Gegenüber verwalteten Diensten wie Pinecone oder Weaviate spielt LEANN ein anderes Spiel. Diese Plattformen optimieren auf latenzarmes Retrieval im großen Maßstab mit operativer Reife, und sie speichern volle Vektoren auf einer Infrastruktur, für die man zahlt und der man seine Daten anvertraut. LEANN optimiert die Gegenecke: alles lokal halten, den Index winzig halten und die Neuberechnungslatenz als Preis akzeptieren. Für privates On-Device-RAG über E-Mails, Chatverläufe und Code, wo Speicher und Vertraulichkeit mehr wiegen als Millisekunden, ist es eine glaubwürdige und gut erforschte Wahl. Zu früh ist es dort, wo man latenzkritisches Produktions-Retrieval im großen Maßstab, Mehrbenutzerbetrieb oder eine stabile API für ein Produkt braucht. Für Tüftler und datenschutzbewusste Entwickler lohnt ein ernsthafter Test, für Produktionsteams gilt: die Reife beobachten.
Vor- & Nachteile
Pros
- Peer-reviewed MLsys2026-Paper validiert den Storage-Ansatz unabhängig
- Multi-Contributor-Team mit substanziellen Commits (CUDA, GPU, Apple Silicon)

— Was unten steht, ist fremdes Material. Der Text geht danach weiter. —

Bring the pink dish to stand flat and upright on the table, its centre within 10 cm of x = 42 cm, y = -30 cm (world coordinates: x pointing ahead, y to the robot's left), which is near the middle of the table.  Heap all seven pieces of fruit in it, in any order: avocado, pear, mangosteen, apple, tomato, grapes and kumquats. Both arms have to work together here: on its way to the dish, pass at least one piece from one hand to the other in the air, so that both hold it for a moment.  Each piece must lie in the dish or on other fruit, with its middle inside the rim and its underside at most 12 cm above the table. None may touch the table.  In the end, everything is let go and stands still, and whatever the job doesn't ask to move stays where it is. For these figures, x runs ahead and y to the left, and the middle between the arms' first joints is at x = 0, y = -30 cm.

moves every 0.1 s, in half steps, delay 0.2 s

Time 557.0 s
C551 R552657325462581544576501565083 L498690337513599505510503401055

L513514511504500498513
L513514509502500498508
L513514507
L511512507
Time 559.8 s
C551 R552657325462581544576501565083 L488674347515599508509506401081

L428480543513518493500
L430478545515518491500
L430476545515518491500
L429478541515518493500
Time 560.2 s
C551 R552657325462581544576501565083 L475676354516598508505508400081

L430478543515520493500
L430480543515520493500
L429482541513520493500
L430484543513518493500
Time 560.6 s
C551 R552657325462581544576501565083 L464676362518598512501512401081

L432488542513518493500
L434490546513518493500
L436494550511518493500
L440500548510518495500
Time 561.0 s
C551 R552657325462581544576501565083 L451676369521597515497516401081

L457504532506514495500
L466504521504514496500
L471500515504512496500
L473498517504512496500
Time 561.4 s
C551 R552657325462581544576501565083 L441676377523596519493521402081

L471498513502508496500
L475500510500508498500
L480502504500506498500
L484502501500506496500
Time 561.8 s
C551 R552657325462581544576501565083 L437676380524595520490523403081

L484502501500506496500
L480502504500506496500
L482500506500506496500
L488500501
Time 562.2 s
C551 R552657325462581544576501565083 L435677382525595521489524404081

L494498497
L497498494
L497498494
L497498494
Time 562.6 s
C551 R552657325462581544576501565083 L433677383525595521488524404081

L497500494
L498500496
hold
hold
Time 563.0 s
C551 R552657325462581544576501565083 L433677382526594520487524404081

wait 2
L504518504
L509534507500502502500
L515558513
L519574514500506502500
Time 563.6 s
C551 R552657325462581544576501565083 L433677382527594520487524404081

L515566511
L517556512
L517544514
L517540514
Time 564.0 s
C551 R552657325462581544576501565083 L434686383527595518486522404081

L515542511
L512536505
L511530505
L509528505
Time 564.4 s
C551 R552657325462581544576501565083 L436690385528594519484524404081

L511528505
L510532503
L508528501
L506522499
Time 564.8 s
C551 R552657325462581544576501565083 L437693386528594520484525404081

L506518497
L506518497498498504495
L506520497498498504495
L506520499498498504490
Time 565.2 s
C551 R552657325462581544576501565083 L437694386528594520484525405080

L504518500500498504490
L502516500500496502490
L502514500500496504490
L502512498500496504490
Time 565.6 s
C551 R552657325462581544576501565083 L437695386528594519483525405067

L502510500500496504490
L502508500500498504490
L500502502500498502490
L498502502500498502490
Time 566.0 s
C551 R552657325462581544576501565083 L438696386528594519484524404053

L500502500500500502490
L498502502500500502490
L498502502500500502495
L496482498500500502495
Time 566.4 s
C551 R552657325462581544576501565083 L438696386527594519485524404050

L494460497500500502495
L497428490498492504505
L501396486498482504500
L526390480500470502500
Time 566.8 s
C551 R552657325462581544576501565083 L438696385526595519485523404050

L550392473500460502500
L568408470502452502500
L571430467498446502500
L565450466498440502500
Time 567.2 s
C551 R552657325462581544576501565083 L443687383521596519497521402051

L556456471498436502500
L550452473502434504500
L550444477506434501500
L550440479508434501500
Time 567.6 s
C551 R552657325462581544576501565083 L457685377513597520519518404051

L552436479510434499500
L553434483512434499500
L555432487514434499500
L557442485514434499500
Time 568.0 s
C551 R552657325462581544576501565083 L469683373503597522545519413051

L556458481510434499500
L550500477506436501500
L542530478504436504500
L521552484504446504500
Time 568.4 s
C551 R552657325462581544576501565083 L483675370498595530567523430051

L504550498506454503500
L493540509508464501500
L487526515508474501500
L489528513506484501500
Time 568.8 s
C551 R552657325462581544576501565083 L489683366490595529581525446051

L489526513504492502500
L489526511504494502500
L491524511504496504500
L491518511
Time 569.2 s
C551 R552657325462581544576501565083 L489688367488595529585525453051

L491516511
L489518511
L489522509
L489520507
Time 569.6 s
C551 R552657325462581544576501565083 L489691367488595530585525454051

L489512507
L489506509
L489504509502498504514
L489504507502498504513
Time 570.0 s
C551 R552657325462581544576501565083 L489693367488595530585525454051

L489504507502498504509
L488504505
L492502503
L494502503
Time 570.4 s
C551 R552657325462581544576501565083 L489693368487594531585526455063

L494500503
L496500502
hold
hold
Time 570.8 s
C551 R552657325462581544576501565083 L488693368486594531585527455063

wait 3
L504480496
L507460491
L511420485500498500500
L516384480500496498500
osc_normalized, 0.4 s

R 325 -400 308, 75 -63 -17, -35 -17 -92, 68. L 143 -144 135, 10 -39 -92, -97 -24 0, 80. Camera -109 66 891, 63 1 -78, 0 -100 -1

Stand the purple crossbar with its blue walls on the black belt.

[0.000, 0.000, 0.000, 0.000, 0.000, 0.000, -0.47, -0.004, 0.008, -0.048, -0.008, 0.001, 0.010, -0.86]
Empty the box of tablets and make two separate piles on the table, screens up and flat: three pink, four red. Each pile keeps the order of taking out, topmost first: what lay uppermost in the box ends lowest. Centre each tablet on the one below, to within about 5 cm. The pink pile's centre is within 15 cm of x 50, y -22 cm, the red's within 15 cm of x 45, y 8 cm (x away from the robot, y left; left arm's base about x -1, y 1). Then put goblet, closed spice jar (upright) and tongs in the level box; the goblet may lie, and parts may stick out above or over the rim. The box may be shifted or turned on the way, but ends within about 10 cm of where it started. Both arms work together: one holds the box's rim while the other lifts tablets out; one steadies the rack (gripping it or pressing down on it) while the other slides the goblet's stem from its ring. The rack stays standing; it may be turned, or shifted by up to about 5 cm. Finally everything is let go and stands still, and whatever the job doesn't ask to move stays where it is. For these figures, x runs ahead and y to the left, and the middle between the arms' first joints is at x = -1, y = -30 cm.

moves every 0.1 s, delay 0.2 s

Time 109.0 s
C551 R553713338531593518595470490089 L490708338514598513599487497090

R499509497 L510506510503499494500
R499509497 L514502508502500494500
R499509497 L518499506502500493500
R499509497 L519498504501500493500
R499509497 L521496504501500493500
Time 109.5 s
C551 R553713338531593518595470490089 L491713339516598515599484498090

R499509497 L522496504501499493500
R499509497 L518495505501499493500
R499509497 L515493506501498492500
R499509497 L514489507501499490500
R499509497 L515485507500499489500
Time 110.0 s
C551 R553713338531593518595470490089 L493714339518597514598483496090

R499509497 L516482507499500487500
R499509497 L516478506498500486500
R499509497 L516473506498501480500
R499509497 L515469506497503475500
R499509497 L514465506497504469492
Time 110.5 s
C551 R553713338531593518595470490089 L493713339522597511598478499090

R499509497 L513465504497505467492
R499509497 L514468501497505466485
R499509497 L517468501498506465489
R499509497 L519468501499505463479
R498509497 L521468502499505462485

- MCP-nativ mit Claude Code und AST-aware Code-Chunking
Cons
- Neuere Commits sind nur Fixes und CI, keine neuen Features
- v0.x signalisiert API-Instabilität; Storage-Einsparungen kosten Neuberechnungslatenz
- Erfordert Embedding-Modell-Setup - nicht plug-and-play für Nicht-ML-Entwickler
Lizenz
MIT (OSI-open)
Wann interessant
Privates On-Device-RAG über persönliche Daten (E-Mails, Chat-Logs, Code) ohne die Storage-Kosten traditioneller Vektor-DBs.
Wann zu früh
Latenzsensibler Produktions-Retrieval im großen Maßstab, bei dem Neuberechnungs-Overhead inakzeptabel ist.
Kommerzielle Alternative & Verwandtes
- Kommerzielles Pendant: Pinecone / Weaviate
Dieses Repo war in der Ausgabe 2026-07 des Open-Source-KI-Radars.